Porto do Rio Grande em 1908

Porto do Rio Grande em 1908

quinta-feira, 22 de março de 2018

UM JANTAR COM SAINT-HILAIRE


UM JANTAR COM SAINT-HILAIRE

O Tenente-General Manoel Marques de Souza convida o Governador da Capitania de São Pedro do Rio Grande do Sul “Conde de Figueiras” e o botânico francês Auguste de Saint-Hilaire para um jantar no dia 6 de agosto de 1820 em sua residência a rua Direita próxima a Igreja Matriz de São Pedro.


O Edifício Galeria Conde foi construído no espaço que foi outrora ocupado pelo casarão da família Marques de Souza. O avô, o pai e o filho, tiveram uma trajetória militar e administrativa de projeção nos quadros do Brasil Colonial e Imperial, sendo o casarão, uma referência no cenário urbano da cidade até a sua demolição.

O botânico francês Auguste de Saint-Hilaire foi recebido na casa de Manoel Marques de Souza (o “avô”, o primeiro dos “três centauros”), nascido em 1743 e que em setembro assumiria o cargo de Governador. Saint-Hilaire foi um dos mais importantes cientistas a visitarem e pesquisarem no Rio Grande do Sul. O naturalista esteve em outras residências, mas, não deixou pistas que permitam localizar estes lugares diferentes da atual Galeria Conde.

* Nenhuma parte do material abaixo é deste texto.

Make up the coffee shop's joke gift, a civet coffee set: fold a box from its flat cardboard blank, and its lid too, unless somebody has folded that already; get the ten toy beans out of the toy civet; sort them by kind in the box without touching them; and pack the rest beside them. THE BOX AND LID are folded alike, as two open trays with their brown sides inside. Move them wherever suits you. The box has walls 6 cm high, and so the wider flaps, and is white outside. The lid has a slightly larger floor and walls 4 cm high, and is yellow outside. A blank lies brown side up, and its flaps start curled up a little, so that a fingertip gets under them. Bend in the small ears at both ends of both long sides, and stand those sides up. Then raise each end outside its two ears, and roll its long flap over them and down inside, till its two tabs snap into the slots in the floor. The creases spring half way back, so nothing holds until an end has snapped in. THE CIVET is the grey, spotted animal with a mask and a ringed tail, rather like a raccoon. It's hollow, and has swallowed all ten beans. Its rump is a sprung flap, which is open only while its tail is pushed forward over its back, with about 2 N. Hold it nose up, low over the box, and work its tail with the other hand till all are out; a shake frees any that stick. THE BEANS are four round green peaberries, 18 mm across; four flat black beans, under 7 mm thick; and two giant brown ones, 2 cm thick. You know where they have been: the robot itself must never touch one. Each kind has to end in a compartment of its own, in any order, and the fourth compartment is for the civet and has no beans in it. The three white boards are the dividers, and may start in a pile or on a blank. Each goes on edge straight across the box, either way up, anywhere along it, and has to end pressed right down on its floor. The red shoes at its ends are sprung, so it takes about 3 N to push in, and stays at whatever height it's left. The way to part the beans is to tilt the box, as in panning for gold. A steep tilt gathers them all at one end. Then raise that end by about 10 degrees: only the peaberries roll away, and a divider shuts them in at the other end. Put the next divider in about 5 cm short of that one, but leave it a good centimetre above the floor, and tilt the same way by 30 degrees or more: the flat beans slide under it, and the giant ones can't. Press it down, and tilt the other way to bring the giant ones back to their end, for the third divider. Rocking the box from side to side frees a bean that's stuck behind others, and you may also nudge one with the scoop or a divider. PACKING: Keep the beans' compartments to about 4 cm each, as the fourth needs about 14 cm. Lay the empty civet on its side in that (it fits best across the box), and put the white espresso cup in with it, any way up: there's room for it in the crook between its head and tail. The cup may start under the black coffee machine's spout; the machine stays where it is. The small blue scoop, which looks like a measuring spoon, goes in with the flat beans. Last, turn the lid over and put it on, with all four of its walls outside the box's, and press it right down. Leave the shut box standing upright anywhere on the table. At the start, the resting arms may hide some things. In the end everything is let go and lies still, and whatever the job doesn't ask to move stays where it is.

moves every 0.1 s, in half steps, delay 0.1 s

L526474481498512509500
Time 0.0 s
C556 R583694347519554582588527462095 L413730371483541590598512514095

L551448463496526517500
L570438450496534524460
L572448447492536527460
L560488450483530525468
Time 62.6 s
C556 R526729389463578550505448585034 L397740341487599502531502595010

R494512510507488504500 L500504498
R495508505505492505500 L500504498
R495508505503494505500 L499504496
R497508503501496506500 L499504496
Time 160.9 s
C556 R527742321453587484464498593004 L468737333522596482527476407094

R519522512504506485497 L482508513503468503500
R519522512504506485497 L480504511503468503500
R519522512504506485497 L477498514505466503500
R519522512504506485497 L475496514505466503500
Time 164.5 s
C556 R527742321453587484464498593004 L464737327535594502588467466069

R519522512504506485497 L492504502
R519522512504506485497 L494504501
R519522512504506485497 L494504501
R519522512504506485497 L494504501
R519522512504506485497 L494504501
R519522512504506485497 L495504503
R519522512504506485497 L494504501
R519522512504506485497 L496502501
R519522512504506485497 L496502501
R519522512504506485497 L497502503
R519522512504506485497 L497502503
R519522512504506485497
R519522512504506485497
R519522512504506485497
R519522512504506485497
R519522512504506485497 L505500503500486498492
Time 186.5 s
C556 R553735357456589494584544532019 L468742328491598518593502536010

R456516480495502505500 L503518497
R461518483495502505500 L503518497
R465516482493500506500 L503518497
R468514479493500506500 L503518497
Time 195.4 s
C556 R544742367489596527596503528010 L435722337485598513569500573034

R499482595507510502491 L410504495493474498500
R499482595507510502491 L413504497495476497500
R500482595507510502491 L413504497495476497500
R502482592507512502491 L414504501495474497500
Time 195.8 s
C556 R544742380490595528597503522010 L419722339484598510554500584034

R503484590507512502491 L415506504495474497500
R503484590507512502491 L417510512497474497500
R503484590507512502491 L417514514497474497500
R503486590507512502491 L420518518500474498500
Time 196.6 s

Saint-Hilaire chegou a Rio Grande no dia 6 de agosto a Rio Grande. Na mesma noite foi convidado para um jantar na residência de Manoel Marques de Souza. Estava acompanhado do Governador do Rio Grande de São Pedro o Conde de Figueiras que deixaria em breve o cargo que passaria a ser ocupado pelo anfitrião do jantar. Ao chegarem à cidade foram recepcionados pela Câmara de Vereadores, autoridades e populares. Assim como era lugar comum quando da chegada a Rio Grande, os visitantes foram até a Igreja do Carmo (a antiga) para assistirem a missa. Conforme registrado no diário do naturalista francês: “Após a prática, o padre deu a bênção, e o conde dirigiu-se à casa do Tenente-General Marques, para onde o seguimos. Fomos recebidos num lindo salão e, em seguida, levados para uma sala de refeições onde nos serviram um esplêndido jantar. A mesa estava coberta de uma quantidade de travessas, guisados e ensopados de toda qualidade. Um segundo serviço, composto de assados, saladas e massas, sucedeu ao primeiro; retiraram a carne e acrescentaram novas massas às primeiras. Depois, levantamo-nos da mesa e fizeram-nos passar a uma outra sala, onde encontramos uma sobremesa magnífica, composta de uma variedade de bombons e doces. De fruta só havia laranjas de uma qualidade deliciosa, chamada laranja-de-umbigo ou laranja-da-bahia. Após a sobremesa nos serviram café, seguido de licores. Durante o jantar, foram trocados vários brindes, repetidos agora com os licores. A reunião prolongou-se até alta madrugada e a maioria dos convivas estava de pileque quando se retirou. Não pude deixar de admirar a mulher do tenente-general que, com setenta e quatro anos, respondeu a todos os brindes, comeu e bebeu mais que todos e conservou perfeita lucidez, mostrando uma vivacidade rara, mesmo entre pessoas jovens. Os portugueses e os brasileiros costumam beber o vinho puro, e nos grandes banquetes, o nocivo hábito de erguer brindes excita-os a tomarem em excesso”.

         Após este jantar com carnes e massas, muitos brindes e doces e frutas (como a laranja-de-umbigo), no dia seguinte, 7 de agosto “todos estavam tristes e fatigados. Visitei a senhora do tenente-general, talvez a única de todos os convivas do jantar de ontem à noite que não demonstra cansaço. Além dessa visita, fiz uma ao cura do Rio Grande, que conhece francês e não é absolutamente estranho à história natural. Tem ele em sua companhia uma sobrinha, também apreciadora dessa ciência, e que aprendeu a falar sem mestre a nossa língua”.

          Saint-Hilaire deixou este relato do jantar ocorrido há quase 200 anos na noite do dia 6 de agosto de 1820. Pena que o seu olhar rigoroso de naturalista não tenha dado mais detalhes sobre a gastronomia e indicações sobre como foram preparadas as massas e as carnes: receitas criadas local ou regionalmente ou inspiradas em pratos europeus?

Ilustração: folha e selo filatélico emitidos em homenagem a Auguste de Saint-Hilaire em 1953 (centenário da morte do botânico francês).